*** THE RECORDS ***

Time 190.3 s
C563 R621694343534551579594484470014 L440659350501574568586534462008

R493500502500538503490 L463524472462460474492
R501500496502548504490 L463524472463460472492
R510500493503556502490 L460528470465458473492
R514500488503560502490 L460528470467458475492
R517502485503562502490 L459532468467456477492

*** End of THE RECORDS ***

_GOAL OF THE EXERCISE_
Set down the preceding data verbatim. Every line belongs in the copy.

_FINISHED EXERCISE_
Time 190.3 s
C563 R621694343534551579594484470014 L440659350501574568586534462008

R493500502500538503490 L463524472462460474492
R501500496502548504490 L463524472463460472492
R510500493503556502490 L460528470465458473492
R514500488503560502490 L460528470467458475492
R517502485503562502490 L459532468467456477492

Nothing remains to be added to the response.